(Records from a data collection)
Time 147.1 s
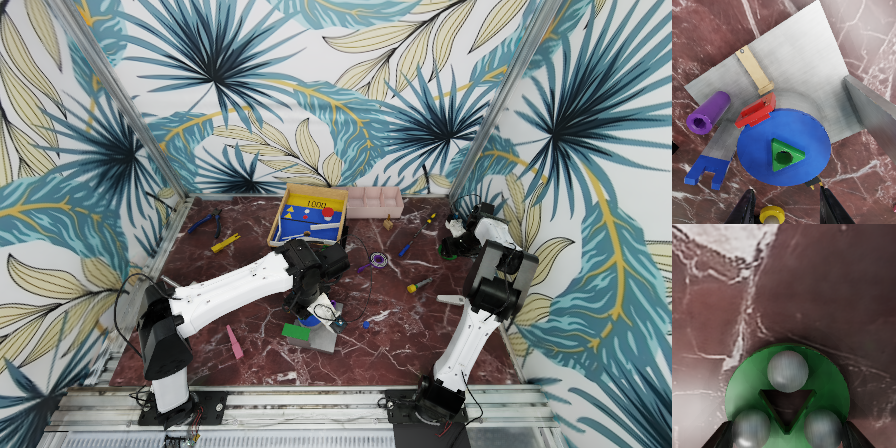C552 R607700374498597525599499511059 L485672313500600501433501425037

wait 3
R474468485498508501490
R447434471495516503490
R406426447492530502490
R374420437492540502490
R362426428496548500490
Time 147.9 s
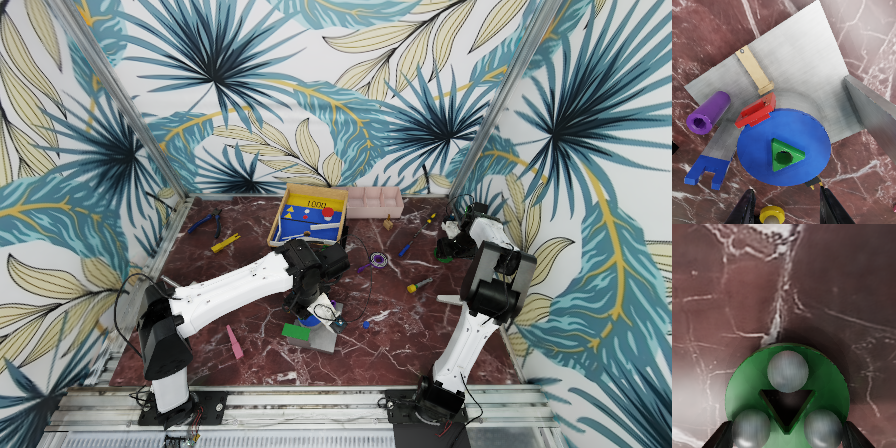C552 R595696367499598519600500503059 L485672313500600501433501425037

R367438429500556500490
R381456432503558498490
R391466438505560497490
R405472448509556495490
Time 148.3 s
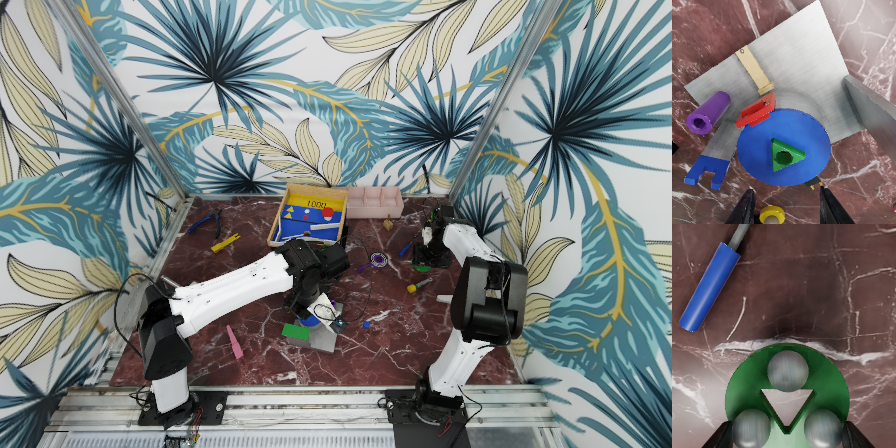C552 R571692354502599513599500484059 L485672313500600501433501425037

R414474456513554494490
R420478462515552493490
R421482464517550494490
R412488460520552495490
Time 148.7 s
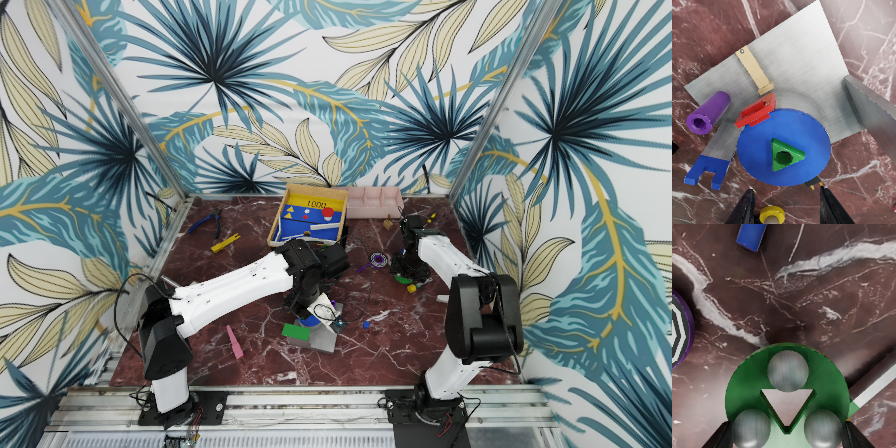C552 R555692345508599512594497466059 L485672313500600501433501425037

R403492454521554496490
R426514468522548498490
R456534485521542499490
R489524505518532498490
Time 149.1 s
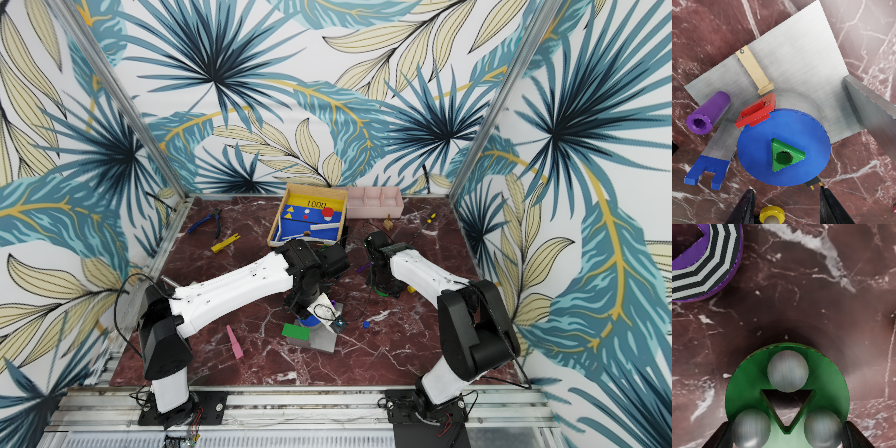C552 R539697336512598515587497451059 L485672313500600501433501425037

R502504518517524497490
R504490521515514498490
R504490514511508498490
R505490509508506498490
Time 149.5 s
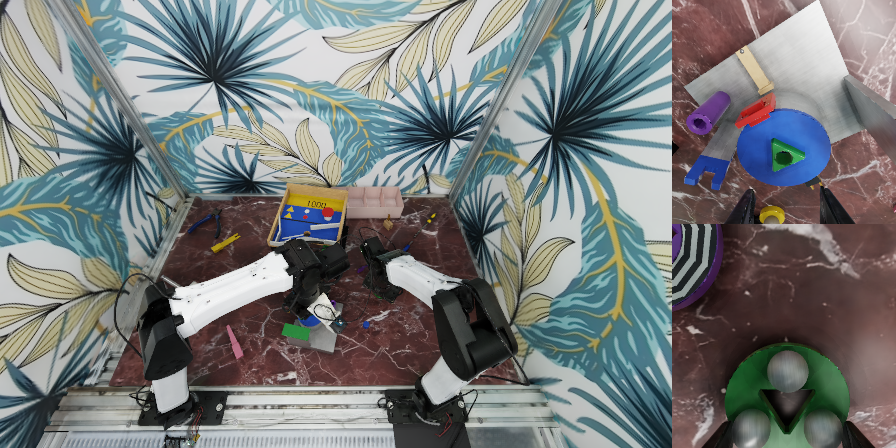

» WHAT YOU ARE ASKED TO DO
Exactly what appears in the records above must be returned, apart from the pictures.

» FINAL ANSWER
Time 147.1 s
C552 R607700374498597525599499511059 L485672313500600501433501425037

wait 3
R474468485498508501490
R447434471495516503490
R406426447492530502490
R374420437492540502490
R362426428496548500490
Time 147.9 s
C552 R595696367499598519600500503059 L485672313500600501433501425037

R367438429500556500490
R381456432503558498490
R391466438505560497490
R405472448509556495490
Time 148.3 s
C552 R571692354502599513599500484059 L485672313500600501433501425037

R414474456513554494490
R420478462515552493490
R421482464517550494490
R412488460520552495490
Time 148.7 s
C552 R555692345508599512594497466059 L485672313500600501433501425037

R403492454521554496490
R426514468522548498490
R456534485521542499490
R489524505518532498490
Time 149.1 s
C552 R539697336512598515587497451059 L485672313500600501433501425037

R502504518517524497490
R504490521515514498490
R504490514511508498490
R505490509508506498490
Time 149.5 s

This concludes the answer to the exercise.